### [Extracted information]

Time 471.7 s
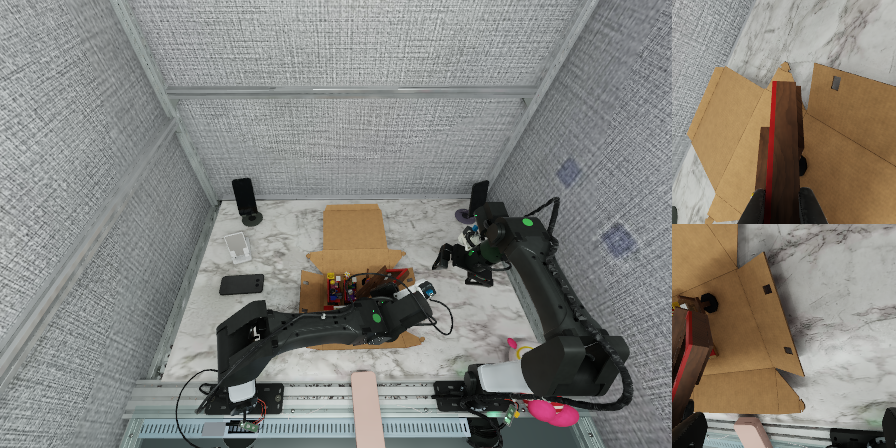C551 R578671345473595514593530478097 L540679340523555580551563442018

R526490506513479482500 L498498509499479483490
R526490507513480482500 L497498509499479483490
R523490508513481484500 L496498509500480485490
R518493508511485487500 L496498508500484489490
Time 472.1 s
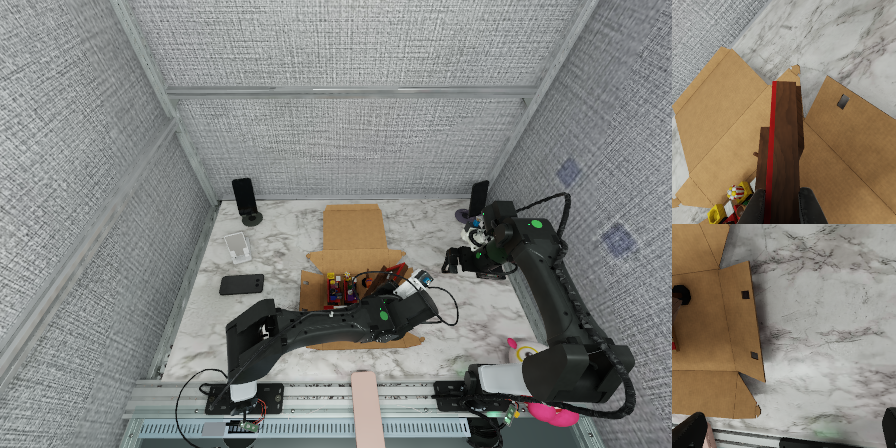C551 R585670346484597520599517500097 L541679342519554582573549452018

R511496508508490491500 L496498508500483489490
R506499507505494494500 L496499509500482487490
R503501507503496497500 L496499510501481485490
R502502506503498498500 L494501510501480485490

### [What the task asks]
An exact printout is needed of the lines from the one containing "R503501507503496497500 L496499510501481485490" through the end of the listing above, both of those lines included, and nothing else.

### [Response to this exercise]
R503501507503496497500 L496499510501481485490
R502502506503498498500 L494501510501480485490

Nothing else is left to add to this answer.